Od jakiegoś czasu próżno szukać Kajetana Kupca na żużlowych torach. Junior rodem z Tarnowa zaliczył kilka mniej lub bardziej poważnych upadków i dostał od sztabu szkoleniowego Krono-Plast Włókniarza Częstochowa czas na odpoczynek oraz przeprowadzenie badań. Na północy województwa śląskiego z młodzieżowcem tym wiązane są nadal bardzo duże nadzieje, bo to właśnie on miał być filarem formacji do 21. roku życia.

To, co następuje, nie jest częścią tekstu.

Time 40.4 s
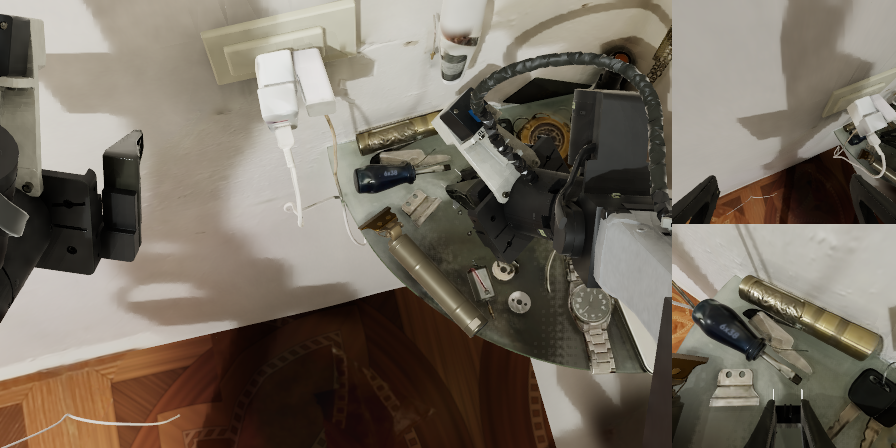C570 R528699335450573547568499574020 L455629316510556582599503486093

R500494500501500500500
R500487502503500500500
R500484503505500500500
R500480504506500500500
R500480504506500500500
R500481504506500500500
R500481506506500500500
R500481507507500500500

Na temat tego, co się dzieje z Kupcem milczeli wszyscy - przede wszystkim sam zawodnik i sztab szkoleniowy. Dopiero teraz 18-latek zabrał głos w mediach społecznościowych. I zmartwił on nieco fanów Krono-Plast Włókniarza.

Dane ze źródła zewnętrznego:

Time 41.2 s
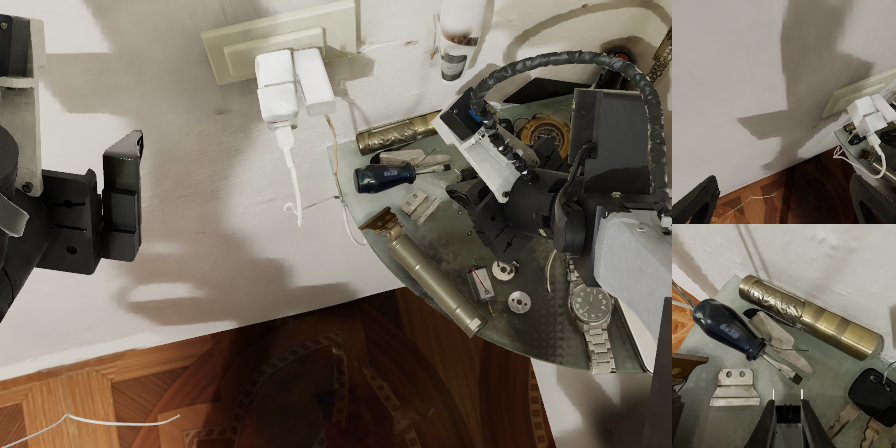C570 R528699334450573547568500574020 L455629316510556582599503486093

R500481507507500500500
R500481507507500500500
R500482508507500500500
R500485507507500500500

"Chwilę mnie tutaj nie było, a to wszystko za sprawą choroby, z którą się zmagałem. Uniemożliwiła mi ona uprawianie sportu przez ostatni czas. Niestety, ale zostało to zbyt późno zdiagnozowane i męczyłem się z jazdą, nie wiedząc, co tak naprawdę mi dolega" - czytamy w komunikacie żużlowca, który dodał, że szybka pomoc lekarska bardzo mu pomogła.
Wychowanek Akademii Żużlowej Janusza Kołodzieja zapowiedział, że już niedługo będzie mógł ponownie wsiąść na motocykl i wrócić do ścigania. Przerwa Kupca trwa już trzeci tydzień, więc z każdym kolejnym dniem juniora czekać będzie więcej pracy, by znów wjeździć się w trwający sezon.
Czytaj także:
- To może być jeden z hitów transferowych
- Polski klub będzie zmuszony przenieść się do innego miasta!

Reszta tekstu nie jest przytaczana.